Njeri, a nurse, now says her husband opted for a second wife because one of her breasts was surgically removed due to cancer and that at one time, he even insulted her that she no longer has anything special for him.

“He has a right to marry even 10 wives, but what I want is the property I acquired with him. It is painful to see another woman enjoying my sweat after I have endured a lot of ridicule,” said Njeri.

Another relative who declined to be named said, “We were shocked and ashamed when our mum revealed how Njuguna insulted her that she is useless now that she has nothing on her chest for enjoyment.”

When we spoke to Njuguna at the police station, he declined to share his side of the story and instead just laughed off the matter.

Njeri claims she was shocked to learn that Njuguna had found a younger woman to marry just days to the secret wedding, forcing her to seek intervention from the courts.

“When the order was delivered at the woman’s house where the wedding was supposed to be held, he was not around, but he later signed it,” a close relative told The Nairobian. “We thought he would obey the order, only for word to reach us that the wedding was going on. Luckily, we arrived in time and saved the situation.”

Njeri says she met Njuguna in college in Machakos and that their love blossomed in Kakamega where he was posted as a clinical officer and where she worked briefly as a nurse.

The two tied the knot at a church wedding in Thika following her transfer from Kakamega.

“I decided to quit the government after we got married. We opened our own clinic to allow us to settle down and raise a family like anyone else,” said the mother of six.

With money rolling in, the couple lived on the fast lane, raising their children and investing in plots and other businesses until misfortune struck in 2004.

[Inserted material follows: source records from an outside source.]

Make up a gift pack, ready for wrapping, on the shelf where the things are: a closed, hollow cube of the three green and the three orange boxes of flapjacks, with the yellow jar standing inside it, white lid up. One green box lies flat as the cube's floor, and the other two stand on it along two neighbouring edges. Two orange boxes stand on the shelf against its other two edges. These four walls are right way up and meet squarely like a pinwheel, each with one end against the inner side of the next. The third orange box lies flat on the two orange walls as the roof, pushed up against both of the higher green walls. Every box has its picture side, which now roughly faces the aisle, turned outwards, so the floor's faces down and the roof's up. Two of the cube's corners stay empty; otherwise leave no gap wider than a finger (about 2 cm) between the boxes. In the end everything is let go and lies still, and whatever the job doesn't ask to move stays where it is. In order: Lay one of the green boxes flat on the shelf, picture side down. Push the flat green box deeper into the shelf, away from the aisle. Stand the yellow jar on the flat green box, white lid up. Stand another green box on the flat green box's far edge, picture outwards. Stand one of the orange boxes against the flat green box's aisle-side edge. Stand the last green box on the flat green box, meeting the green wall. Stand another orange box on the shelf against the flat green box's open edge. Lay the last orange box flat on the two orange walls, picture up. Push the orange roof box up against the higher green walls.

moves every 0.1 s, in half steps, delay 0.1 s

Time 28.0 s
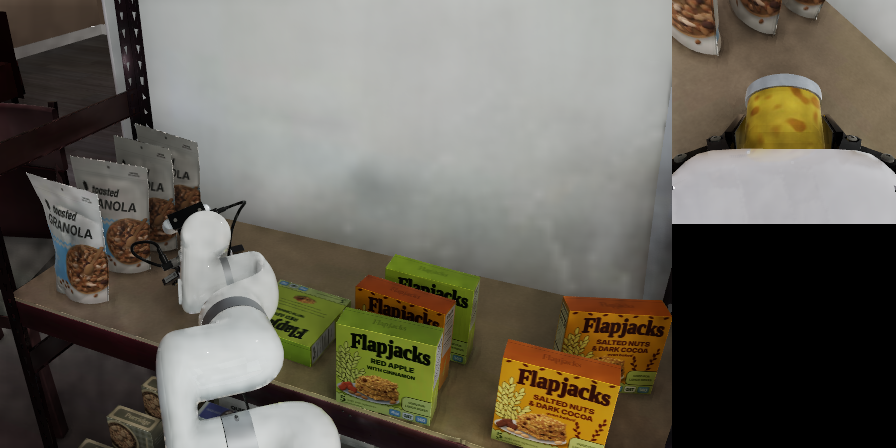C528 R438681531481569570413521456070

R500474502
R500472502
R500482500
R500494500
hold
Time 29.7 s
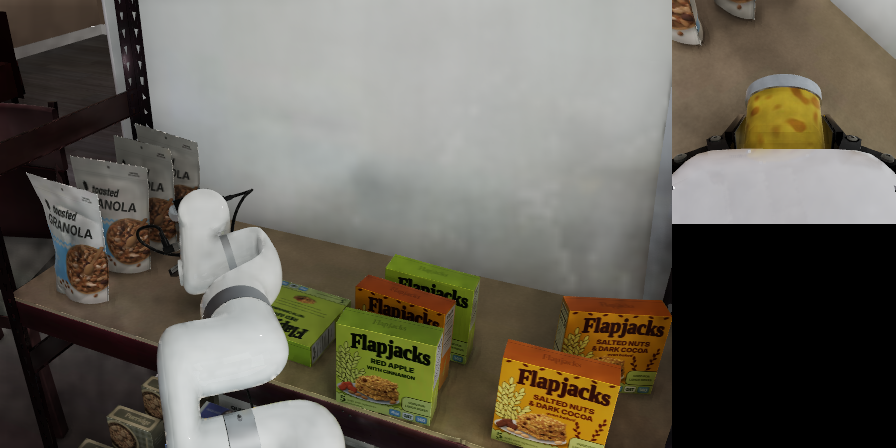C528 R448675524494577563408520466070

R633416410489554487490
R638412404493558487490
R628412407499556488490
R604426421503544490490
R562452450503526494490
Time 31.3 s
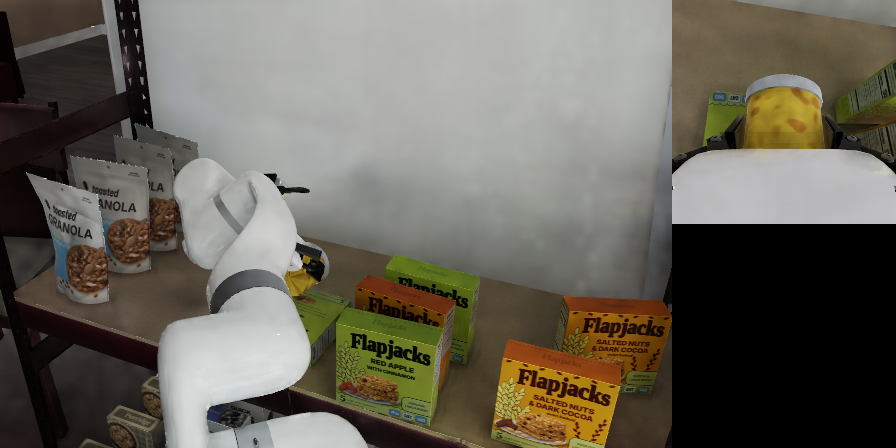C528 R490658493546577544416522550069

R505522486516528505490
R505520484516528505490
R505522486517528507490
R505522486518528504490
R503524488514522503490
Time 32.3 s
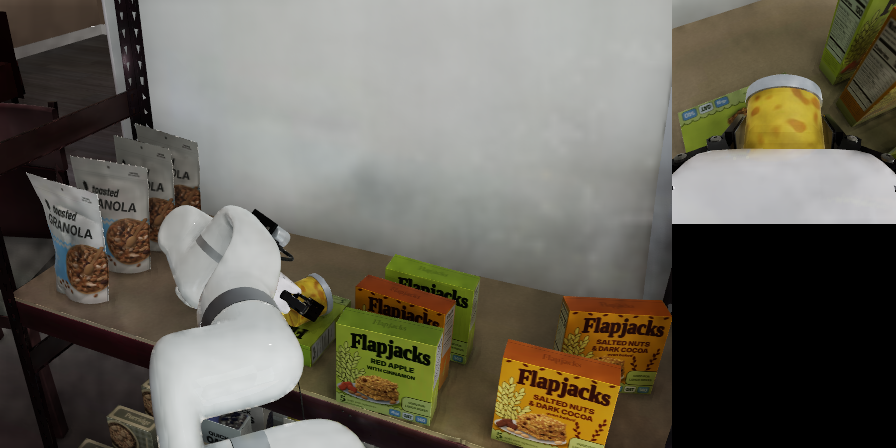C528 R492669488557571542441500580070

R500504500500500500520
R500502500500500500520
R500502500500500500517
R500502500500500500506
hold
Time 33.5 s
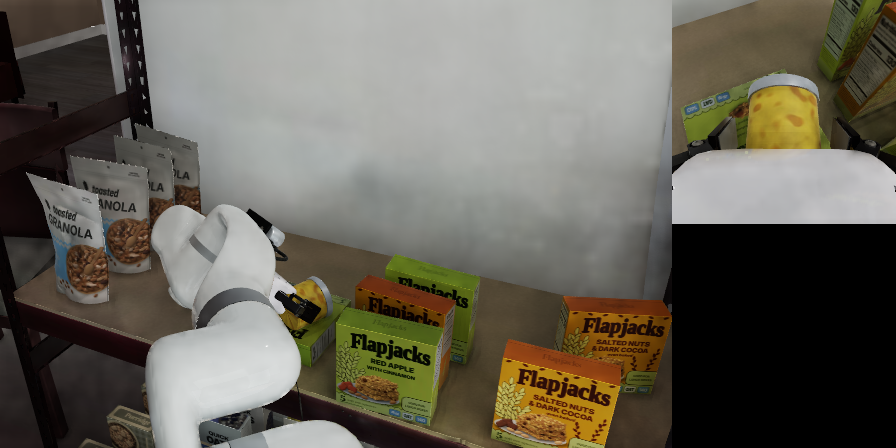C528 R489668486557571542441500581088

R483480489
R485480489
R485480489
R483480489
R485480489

“I realised I had a lump in my right breast and upon further investigation, it was confirmed that I had breast cancer,” Njeri reveals, saying she opted for a mastectomy to save her life.
Life then moved on smoothly for the couple as “Njuguna was supportive.” When he was attacked by thugs who seriously injured his limbs and left him confined to wheelchair for three years, Njeri claims she took care of him until he healed.

Then in 2012, Njuguna teamed up with a close relative who works in real estate and deals in houses of high-profile figures in government and with time rose to the position of a manager of the company. That, apparently, is when things started to fall apart.

“Around 2013 and 2014, he started changing and would even step away from me whenever he received a phone call. Things moved from bad to worse when, in August 2015, he came home and found me in bed. I remember he insulted me about my body and kicked me out of the house saying his home was not a hospital ward and I ought to find one,” said Njeri.

Sensing danger, Njeri says she left for her parents’ home where she opened a small business to sustain her life before Njuguna’s brother intervened and brought her back home.

“I returned to my matrimonial home briefly but fled when he arrived in a foul mood and attempted to attack me,” she claimed.